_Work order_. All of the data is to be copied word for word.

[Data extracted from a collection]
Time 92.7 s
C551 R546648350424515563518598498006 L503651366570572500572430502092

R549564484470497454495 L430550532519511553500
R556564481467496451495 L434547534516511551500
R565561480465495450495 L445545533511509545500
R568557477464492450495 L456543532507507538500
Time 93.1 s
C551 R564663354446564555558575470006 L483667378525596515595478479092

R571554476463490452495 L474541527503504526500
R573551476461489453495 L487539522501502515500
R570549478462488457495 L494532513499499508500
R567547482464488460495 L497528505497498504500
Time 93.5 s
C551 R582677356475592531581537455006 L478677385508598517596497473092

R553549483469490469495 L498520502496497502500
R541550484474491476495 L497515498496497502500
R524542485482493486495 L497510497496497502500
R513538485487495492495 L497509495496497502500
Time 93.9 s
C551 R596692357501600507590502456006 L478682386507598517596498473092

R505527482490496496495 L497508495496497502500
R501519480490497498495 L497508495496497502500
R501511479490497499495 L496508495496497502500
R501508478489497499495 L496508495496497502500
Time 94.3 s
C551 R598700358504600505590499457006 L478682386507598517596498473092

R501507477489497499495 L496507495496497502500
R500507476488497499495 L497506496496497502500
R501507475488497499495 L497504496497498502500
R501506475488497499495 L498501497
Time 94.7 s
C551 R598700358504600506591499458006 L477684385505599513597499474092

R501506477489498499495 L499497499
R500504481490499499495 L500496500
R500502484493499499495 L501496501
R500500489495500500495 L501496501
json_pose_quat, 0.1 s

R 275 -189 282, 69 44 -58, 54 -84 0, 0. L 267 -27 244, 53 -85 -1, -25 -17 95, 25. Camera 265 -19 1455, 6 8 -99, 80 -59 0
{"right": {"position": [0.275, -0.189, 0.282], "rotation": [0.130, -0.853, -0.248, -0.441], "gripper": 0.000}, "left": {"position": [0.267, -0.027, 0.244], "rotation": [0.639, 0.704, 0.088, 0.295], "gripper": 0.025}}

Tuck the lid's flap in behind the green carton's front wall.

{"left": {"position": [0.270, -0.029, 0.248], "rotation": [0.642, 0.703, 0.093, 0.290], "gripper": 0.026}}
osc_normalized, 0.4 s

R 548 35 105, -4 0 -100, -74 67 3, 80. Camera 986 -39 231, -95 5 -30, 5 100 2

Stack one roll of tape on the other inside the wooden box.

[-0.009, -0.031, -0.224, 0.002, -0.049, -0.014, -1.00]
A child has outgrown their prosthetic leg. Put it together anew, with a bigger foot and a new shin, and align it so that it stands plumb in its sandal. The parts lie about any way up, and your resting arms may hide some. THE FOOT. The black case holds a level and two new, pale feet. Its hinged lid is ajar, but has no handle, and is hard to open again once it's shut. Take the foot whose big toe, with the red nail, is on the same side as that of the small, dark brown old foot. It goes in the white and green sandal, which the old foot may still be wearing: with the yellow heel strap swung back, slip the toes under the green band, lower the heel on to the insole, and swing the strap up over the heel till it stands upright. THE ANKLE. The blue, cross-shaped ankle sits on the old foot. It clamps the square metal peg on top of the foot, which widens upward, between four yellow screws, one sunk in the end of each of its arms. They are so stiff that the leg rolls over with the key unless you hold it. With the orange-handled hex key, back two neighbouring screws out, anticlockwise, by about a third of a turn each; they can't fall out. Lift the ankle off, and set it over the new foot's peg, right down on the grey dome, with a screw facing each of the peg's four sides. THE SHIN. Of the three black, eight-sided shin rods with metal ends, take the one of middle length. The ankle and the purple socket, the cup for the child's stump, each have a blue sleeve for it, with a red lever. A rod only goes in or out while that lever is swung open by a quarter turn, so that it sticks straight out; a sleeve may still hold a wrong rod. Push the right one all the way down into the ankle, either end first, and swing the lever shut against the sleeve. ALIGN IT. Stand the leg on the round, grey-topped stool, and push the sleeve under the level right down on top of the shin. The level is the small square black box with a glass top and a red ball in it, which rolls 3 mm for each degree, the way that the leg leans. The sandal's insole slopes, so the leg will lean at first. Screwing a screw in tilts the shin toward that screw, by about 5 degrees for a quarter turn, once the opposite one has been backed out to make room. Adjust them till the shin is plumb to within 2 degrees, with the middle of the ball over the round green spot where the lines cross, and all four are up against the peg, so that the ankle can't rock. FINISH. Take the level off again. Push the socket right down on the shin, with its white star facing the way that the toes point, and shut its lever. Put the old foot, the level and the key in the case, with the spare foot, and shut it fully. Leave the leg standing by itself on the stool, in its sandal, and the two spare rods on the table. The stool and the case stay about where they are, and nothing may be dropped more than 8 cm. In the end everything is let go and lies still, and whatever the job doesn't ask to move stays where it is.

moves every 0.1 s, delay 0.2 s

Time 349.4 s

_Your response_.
Time 92.7 s
C551 R546648350424515563518598498006 L503651366570572500572430502092

R549564484470497454495 L430550532519511553500
R556564481467496451495 L434547534516511551500
R565561480465495450495 L445545533511509545500
R568557477464492450495 L456543532507507538500
Time 93.1 s
C551 R564663354446564555558575470006 L483667378525596515595478479092

R571554476463490452495 L474541527503504526500
R573551476461489453495 L487539522501502515500
R570549478462488457495 L494532513499499508500
R567547482464488460495 L497528505497498504500
Time 93.5 s
C551 R582677356475592531581537455006 L478677385508598517596497473092

R553549483469490469495 L498520502496497502500
R541550484474491476495 L497515498496497502500
R524542485482493486495 L497510497496497502500
R513538485487495492495 L497509495496497502500
Time 93.9 s
C551 R596692357501600507590502456006 L478682386507598517596498473092

R505527482490496496495 L497508495496497502500
R501519480490497498495 L497508495496497502500
R501511479490497499495 L496508495496497502500
R501508478489497499495 L496508495496497502500
Time 94.3 s
C551 R598700358504600505590499457006 L478682386507598517596498473092

R501507477489497499495 L496507495496497502500
R500507476488497499495 L497506496496497502500
R501507475488497499495 L497504496497498502500
R501506475488497499495 L498501497
Time 94.7 s
C551 R598700358504600506591499458006 L477684385505599513597499474092

R501506477489498499495 L499497499
R500504481490499499495 L500496500
R500502484493499499495 L501496501
R500500489495500500495 L501496501
json_pose_quat, 0.1 s

R 275 -189 282, 69 44 -58, 54 -84 0, 0. L 267 -27 244, 53 -85 -1, -25 -17 95, 25. Camera 265 -19 1455, 6 8 -99, 80 -59 0
{"right": {"position": [0.275, -0.189, 0.282], "rotation": [0.130, -0.853, -0.248, -0.441], "gripper": 0.000}, "left": {"position": [0.267, -0.027, 0.244], "rotation": [0.639, 0.704, 0.088, 0.295], "gripper": 0.025}}

Tuck the lid's flap in behind the green carton's front wall.

{"left": {"position": [0.270, -0.029, 0.248], "rotation": [0.642, 0.703, 0.093, 0.290], "gripper": 0.026}}
osc_normalized, 0.4 s

R 548 35 105, -4 0 -100, -74 67 3, 80. Camera 986 -39 231, -95 5 -30, 5 100 2

Stack one roll of tape on the other inside the wooden box.

[-0.009, -0.031, -0.224, 0.002, -0.049, -0.014, -1.00]
A child has outgrown their prosthetic leg. Put it together anew, with a bigger foot and a new shin, and align it so that it stands plumb in its sandal. The parts lie about any way up, and your resting arms may hide some. THE FOOT. The black case holds a level and two new, pale feet. Its hinged lid is ajar, but has no handle, and is hard to open again once it's shut. Take the foot whose big toe, with the red nail, is on the same side as that of the small, dark brown old foot. It goes in the white and green sandal, which the old foot may still be wearing: with the yellow heel strap swung back, slip the toes under the green band, lower the heel on to the insole, and swing the strap up over the heel till it stands upright. THE ANKLE. The blue, cross-shaped ankle sits on the old foot. It clamps the square metal peg on top of the foot, which widens upward, between four yellow screws, one sunk in the end of each of its arms. They are so stiff that the leg rolls over with the key unless you hold it. With the orange-handled hex key, back two neighbouring screws out, anticlockwise, by about a third of a turn each; they can't fall out. Lift the ankle off, and set it over the new foot's peg, right down on the grey dome, with a screw facing each of the peg's four sides. THE SHIN. Of the three black, eight-sided shin rods with metal ends, take the one of middle length. The ankle and the purple socket, the cup for the child's stump, each have a blue sleeve for it, with a red lever. A rod only goes in or out while that lever is swung open by a quarter turn, so that it sticks straight out; a sleeve may still hold a wrong rod. Push the right one all the way down into the ankle, either end first, and swing the lever shut against the sleeve. ALIGN IT. Stand the leg on the round, grey-topped stool, and push the sleeve under the level right down on top of the shin. The level is the small square black box with a glass top and a red ball in it, which rolls 3 mm for each degree, the way that the leg leans. The sandal's insole slopes, so the leg will lean at first. Screwing a screw in tilts the shin toward that screw, by about 5 degrees for a quarter turn, once the opposite one has been backed out to make room. Adjust them till the shin is plumb to within 2 degrees, with the middle of the ball over the round green spot where the lines cross, and all four are up against the peg, so that the ankle can't rock. FINISH. Take the level off again. Push the socket right down on the shin, with its white star facing the way that the toes point, and shut its lever. Put the old foot, the level and the key in the case, with the spare foot, and shut it fully. Leave the leg standing by itself on the stool, in its sandal, and the two spare rods on the table. The stool and the case stay about where they are, and nothing may be dropped more than 8 cm. In the end everything is let go and lies still, and whatever the job doesn't ask to move stays where it is.

moves every 0.1 s, delay 0.2 s

Time 349.4 s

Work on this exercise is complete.